High-Fidelity Logical Magic State Preparation. A Step Towards Fault Tolerant Quantum Computing. New Research From Quantinuum et al.

The pursuit of scalable, fault-tolerant quantum computation necessitates robust methods for preparing and manipulating logical qubits, the units of quantum information that are protected from environmental noise. A critical component of this endeavour is the creation of ‘magic states’, essential resources for universal quantum computation beyond the limitations of Clifford gates. Researchers at the University of California, Davis and Sandia National Laboratories, alongside colleagues at Quantinuum, report a successful experimental demonstration of high-fidelity logical magic states achieved through a technique known as code switching. This involves preparing a magic state within one error-correcting code and transferring it to another, a complex process now realised using an ion-trap processor. Lucas Daguerre, Robin Blume-Kohout, Natalie C. Brown, David Hayes and Isaac H. Kim detail their findings in a study titled ‘Experimental demonstration of high-fidelity logical magic states from code switching’, showcasing a protocol that yields a logical magic state with state-of-the-art fidelity and a reported infidelity lower than the underlying physical operations.

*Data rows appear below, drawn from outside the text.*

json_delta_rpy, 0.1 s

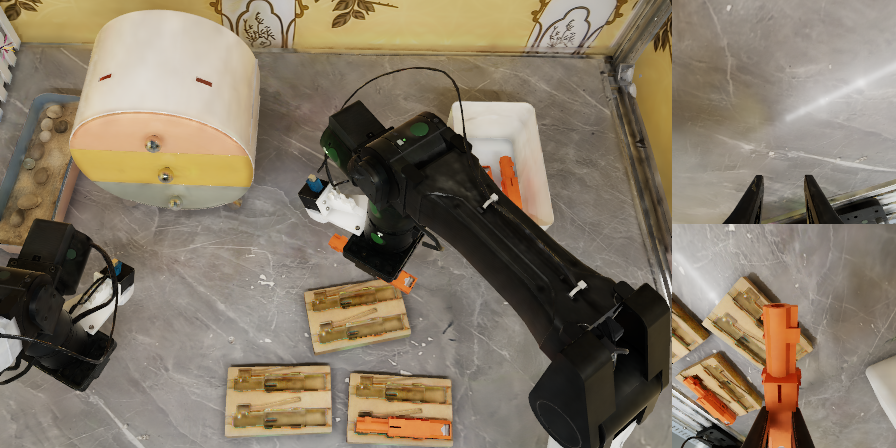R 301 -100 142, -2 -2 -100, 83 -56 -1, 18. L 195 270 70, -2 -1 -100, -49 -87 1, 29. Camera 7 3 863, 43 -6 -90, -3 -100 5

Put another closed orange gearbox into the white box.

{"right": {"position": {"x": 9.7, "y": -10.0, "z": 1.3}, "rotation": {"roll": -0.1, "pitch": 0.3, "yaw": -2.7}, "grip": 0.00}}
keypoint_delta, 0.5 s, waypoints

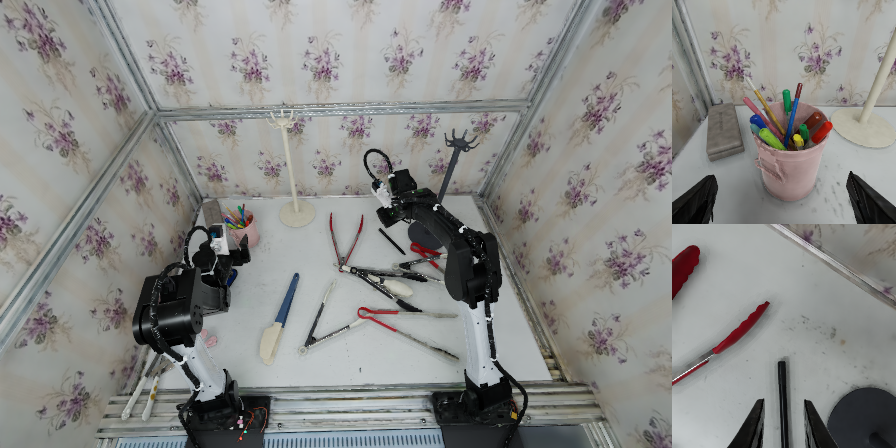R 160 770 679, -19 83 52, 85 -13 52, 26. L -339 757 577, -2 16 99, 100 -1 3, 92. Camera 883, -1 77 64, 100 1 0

Recent advances in quantum error correction offer a considerable boost to the pursuit of scalable, fault-tolerant quantum computation, particularly through the innovative application of code switching techniques. Researchers demonstrate a successful implementation of this approach, preparing high-fidelity logical magic states, essential components for building practical quantum computers and mitigating the limitations imposed by noisy quantum hardware. This work details an experimental demonstration utilising an ion-trap processor, yielding a logical magic state encoded with state-of-the-art fidelity and establishing a new benchmark for quantum error correction performance.

The experiment successfully implements a code-switching protocol, transferring an encoded magic state from a fifteen-qubit Reed-Muller code to a seven-qubit Steane code. This leverages the benefits of both codes to achieve a high-fidelity logical magic state. A magic state, in this context, is a specific quantum state required to implement non-Clifford gates, operations necessary for universal quantum computation but not natively available on many quantum platforms. The experiment achieves a preparation success probability exceeding 80%, with an observed infidelity of no more than 0.015, validating the effectiveness of the code-switching technique.

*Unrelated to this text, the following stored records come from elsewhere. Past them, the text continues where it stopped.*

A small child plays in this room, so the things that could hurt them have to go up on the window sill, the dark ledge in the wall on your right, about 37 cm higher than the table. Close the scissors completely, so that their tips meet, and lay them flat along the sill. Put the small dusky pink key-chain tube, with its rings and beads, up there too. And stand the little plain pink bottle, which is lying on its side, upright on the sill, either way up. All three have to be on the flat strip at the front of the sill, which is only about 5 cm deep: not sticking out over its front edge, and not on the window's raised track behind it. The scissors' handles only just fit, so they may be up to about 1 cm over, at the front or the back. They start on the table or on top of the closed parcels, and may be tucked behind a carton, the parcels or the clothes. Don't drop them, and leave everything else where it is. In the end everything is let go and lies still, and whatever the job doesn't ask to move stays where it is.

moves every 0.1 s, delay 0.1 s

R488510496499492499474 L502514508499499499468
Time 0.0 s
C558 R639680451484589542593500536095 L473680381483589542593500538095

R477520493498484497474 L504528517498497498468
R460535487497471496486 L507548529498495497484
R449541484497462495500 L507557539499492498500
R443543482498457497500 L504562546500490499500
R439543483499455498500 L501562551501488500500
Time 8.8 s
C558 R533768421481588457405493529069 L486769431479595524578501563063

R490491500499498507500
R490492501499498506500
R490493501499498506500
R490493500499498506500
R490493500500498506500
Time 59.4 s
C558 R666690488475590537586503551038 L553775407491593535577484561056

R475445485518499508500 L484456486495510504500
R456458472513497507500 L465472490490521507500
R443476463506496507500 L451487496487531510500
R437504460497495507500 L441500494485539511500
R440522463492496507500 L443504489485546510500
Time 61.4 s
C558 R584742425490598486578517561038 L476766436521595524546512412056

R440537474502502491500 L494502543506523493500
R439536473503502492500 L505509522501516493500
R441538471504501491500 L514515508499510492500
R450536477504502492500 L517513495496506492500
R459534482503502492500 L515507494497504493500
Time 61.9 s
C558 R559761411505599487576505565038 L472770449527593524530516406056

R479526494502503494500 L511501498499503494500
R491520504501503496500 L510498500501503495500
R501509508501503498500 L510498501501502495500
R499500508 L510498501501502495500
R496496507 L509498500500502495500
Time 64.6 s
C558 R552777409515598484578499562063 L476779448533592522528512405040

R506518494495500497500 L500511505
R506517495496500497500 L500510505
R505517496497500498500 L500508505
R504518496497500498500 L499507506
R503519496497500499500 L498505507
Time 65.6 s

Significantly, this infidelity represents an improvement of at least a factor of ten compared to the inherent infidelity of the physical two-qubit operations employed within the protocol, indicating the processor operates below the pseudo-threshold for fault tolerance. The pseudo-threshold represents a critical point where the rate of error correction exceeds the rate of error accumulation, enabling reliable quantum computation. To further validate the encoded state, the team generates two copies of the magic state. It performs a logical Bell basis measurement, providing a sample-efficient method for certifying the quality of the encoded quantum information. A Bell basis measurement determines the entanglement between two qubits, confirming the coherence of the encoded state.

The demonstrated high-fidelity magic state complements previously demonstrated fault-tolerant Clifford gates, state preparation, and measurement within the 2D colour code architecture, completing a universal set of fault-tolerant primitives. Logical error rates achieved with these primitives are equal to, or better than, the physical two-qubit error rate, signifying a substantial step towards practical quantum computation and demonstrating the effectiveness of the implemented error correction strategies. Future work will likely focus on scaling this approach to larger code distances and exploring alternative code switching strategies to optimise fidelity further and reduce resource overhead.

To further validate the encoded magic state, researchers generate two identical copies on the same processor and perform a logical Bell basis measurement, providing strong evidence of the state’s fidelity and coherence. The prepared encoded magic state within the Steane code exhibits a probability of successful preparation, accompanied by an infidelity of no more than 0.003. This reported infidelity represents a significant improvement, being at least a factor of ten lower than the infidelity of the physical two-qubit operations employed within the protocol, indicating the ion-trap processor operates below the pseudo-threshold, a crucial benchmark for fault-tolerance.